Die Beratungsstellen im Paritätischen mussten laut dem Verband im ersten Halbjahr 2023 rund 1600 Beratungen aufgrund fehlender Kapazitäten absagen. Angesichts der Unterversorgung und zu erwartenden Kostensteigerungen in den kommenden Jahren schätzt der Sozialverband, dass statt 9,2 Millionen Euro rund 19,1 Millionen Euro an Zuschüssen für 2024 und 2025 notwendig seien.

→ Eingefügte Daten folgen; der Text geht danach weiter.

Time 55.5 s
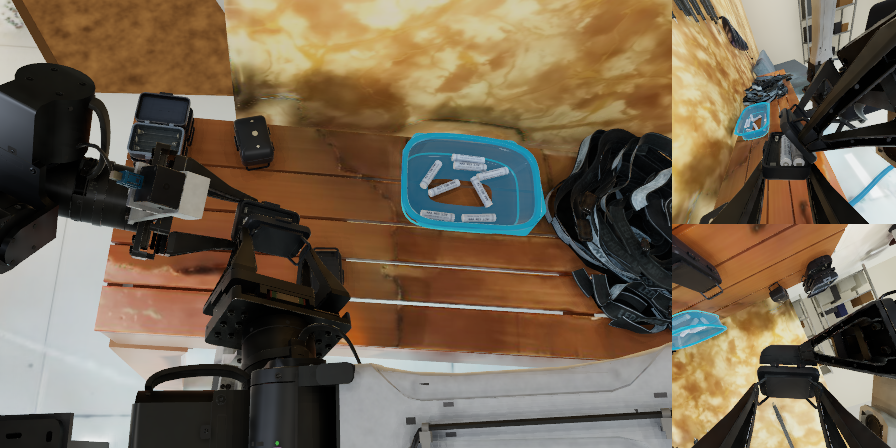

Der Gesundheitsetat im Haushaltsentwurf wird am Montag in erster Lesung im zuständigen Fachausschuss beraten. Die gesundheitspolitische Sprecherin der SPD-Fraktion, Bettina König, zeigte sich im Vorfeld unzufrieden mit dem Verhandlungsergebnis von Gesundheitssenatorin Ina Czyborra (ebenfalls SPD) hinsichtlich der Schwangerschaftsberatung.

Insgesamt wächst der Etat für Sozialprojekte

„Wir waren von den Kürzungen überrascht“, sagte König dem Tagesspiegel und kündigte an, „einige Fragen“ an den Senat bezüglich des Etats zu haben. „Wir wollen, dass die Beratungsstellen gut arbeiten können“, sagte die SPD-Politikerin. „Dafür müssen sie auch mit entsprechend ausreichend Mitteln ausgestattet werden.“

König kündigte an, sich zusammen mit der CDU-Fraktion gegebenenfalls für eine Erhöhung der Zuschüsse einzusetzen und verwies dabei auch auf den Koalitionsvertrag. Dort heißt es: „Die Koalition stärkt die Schwangerenkonfliktberatung.“

Neben Kürzungen für die Schwangerschaftskonfliktberatung sieht der Haushaltsentwurf im Bereich Gesundheit auch weniger Geld für andere Sozialprojekte vor, etwa für die medizinische Versorgung Obdachloser und für Maßnahmen gegen Glücksspielsucht.

Insgesamt steigt der Etat in diesem Bereich jedoch – von 35,3 Millionen Euro (2022/2023) auf 40,4 Millionen Euro (24/25). Das liegt auch neuen Projekten. So sollen unter anderem Anlaufstellen für Betroffene von Long Covid oder Impfschäden geschaffen werden. Hierfür stehen zwei Millionen Euro in den kommenden Jahren bereit.